2. Der Mietpreis ist gestaltbar!
Vor einigen Jahren wurden bei Neuvermietungen noch 90 Prozent des Richtwerts verlangt, heute sind es 100%, das Wohnen im Gemeindebau somit nicht billiger als in privaten Zinshäusern in Gründerzeitvierteln. Es ist sehr dünn, sich damit zu rühmen, dass Wohnungen im kommunalen Eigentum so viel günstiger seien, weil keine Lagezuschläge verrechnet werden und es keine MaklerInnenprovisionen gibt.
Wir fragen uns, wozu dieser Vergleich dient, wo doch die SPÖ selbst immer wieder verspricht, die Makler_innengebühren generell abzuschaffen – eine gute Idee übrigens, auf deren Umsetzung wir dringend warten! Eine weitere Themenverfehlung ist der Hinweis darauf, dass für Gemeindewohnungen keine Lagezuschläge verrechnet werden – diese große Leistung wurde erst möglich, weil einst eine SPÖ-dominierte Regierung den Lagezuschlag ins MRG geschrieben hat. Um uns später zu beweisen, dass die „Unternehmung Stadt Wien – Wiener Wohnen“ selbstlos darauf verzichten kann?

3. Wohnbeihilfe statt leistbaren Wohnungen?
In der Antwort des Herrn Wohnbaustadtrat nimmt dieser auf die „Subjektförderung“ Bezug. Natürlich ist es sinnvoll, dass Benachteiligte einen Rechtsanspruch auf Unterstützung bei den Wohnkosten erhalten, und deren Berechnungsgrundlage mit steigenden Mieten ebenfalls steigt. Durch die Quersubventionierung steigender Mieten durch die Subjektförderung wird das Problem von hohen Mieten und Verdrängung allein nicht gelöst, sondern allenfalls gedämpft. Das ist die Lehre, die aus der Erfahrung vieler anderer Länder und Metropolen gezogen werden kann, die sich von der Objektförderung gänzlich verabschiedet haben und einzig und allein auf Mietzuschüsse für Benachteiligte umgesattelt haben. Wohnbeihilfe statt leistbarer Mieten ist keine Lösung der aktuellen Probleme.

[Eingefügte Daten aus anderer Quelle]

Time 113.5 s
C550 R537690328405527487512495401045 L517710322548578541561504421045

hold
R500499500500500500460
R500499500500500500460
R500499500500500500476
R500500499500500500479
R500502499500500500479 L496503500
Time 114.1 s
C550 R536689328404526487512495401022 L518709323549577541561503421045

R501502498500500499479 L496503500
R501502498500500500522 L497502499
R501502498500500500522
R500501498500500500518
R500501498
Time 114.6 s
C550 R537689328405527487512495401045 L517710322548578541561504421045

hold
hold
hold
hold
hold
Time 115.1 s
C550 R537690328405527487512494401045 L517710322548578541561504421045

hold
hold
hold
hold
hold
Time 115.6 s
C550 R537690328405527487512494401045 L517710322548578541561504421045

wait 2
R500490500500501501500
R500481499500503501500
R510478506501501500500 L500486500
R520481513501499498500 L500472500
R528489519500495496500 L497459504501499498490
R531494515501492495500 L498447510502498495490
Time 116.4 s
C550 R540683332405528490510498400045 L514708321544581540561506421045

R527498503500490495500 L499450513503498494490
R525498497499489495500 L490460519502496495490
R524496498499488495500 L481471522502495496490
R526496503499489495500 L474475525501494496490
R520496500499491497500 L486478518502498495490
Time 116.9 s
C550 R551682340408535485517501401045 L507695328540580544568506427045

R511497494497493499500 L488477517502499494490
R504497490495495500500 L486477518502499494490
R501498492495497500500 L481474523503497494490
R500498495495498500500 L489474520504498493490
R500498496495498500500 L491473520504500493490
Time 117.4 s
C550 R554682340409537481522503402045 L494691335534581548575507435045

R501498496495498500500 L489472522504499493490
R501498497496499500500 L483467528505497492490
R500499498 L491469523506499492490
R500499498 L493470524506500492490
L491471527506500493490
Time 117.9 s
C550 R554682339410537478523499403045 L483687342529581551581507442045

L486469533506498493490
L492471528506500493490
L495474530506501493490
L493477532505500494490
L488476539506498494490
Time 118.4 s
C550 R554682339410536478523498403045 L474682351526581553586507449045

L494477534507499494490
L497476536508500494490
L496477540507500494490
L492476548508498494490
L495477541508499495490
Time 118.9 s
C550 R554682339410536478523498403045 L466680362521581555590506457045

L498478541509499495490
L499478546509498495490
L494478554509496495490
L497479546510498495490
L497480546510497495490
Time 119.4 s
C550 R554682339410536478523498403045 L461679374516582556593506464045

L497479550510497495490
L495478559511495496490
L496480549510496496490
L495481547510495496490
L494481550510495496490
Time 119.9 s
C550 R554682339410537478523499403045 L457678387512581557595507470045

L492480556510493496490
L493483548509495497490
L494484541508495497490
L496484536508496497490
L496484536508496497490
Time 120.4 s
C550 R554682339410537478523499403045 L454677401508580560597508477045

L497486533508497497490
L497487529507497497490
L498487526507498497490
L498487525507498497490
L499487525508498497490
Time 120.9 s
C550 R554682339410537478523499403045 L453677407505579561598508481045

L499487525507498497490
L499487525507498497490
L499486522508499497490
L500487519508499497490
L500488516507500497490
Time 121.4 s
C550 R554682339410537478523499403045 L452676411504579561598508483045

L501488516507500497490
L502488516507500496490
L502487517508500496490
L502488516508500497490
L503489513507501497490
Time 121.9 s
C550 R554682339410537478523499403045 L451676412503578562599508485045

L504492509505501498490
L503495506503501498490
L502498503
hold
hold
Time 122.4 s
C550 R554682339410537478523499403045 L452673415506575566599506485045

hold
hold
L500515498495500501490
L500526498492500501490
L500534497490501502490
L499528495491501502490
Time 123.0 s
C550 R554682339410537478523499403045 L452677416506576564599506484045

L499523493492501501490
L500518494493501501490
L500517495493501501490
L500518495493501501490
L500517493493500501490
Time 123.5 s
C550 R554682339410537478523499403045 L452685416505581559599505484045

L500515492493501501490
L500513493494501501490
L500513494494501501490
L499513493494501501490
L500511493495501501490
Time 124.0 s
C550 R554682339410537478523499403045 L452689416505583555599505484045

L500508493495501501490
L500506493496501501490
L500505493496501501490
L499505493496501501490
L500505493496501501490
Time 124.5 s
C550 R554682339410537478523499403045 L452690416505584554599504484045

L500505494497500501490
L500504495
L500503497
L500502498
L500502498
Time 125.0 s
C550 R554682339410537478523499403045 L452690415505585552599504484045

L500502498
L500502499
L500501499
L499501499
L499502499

Vergessen wird oft, dass viele Menschen in Wien erst gar keine Wohnbeihilfe bekommen, und das sind oft jene, die in überteuerten und unsicheren Wohnverhältnissen leben. Aber nicht nur für diese Gruppe ist es ein massives Problem, dass die Vergabepraxis nach der massiven Zunahme von Anträgen und steigendem Gesamtvolumen der Wohnbeihilfe seit 2008 viel restriktiver ausgelegt wird als zuvor.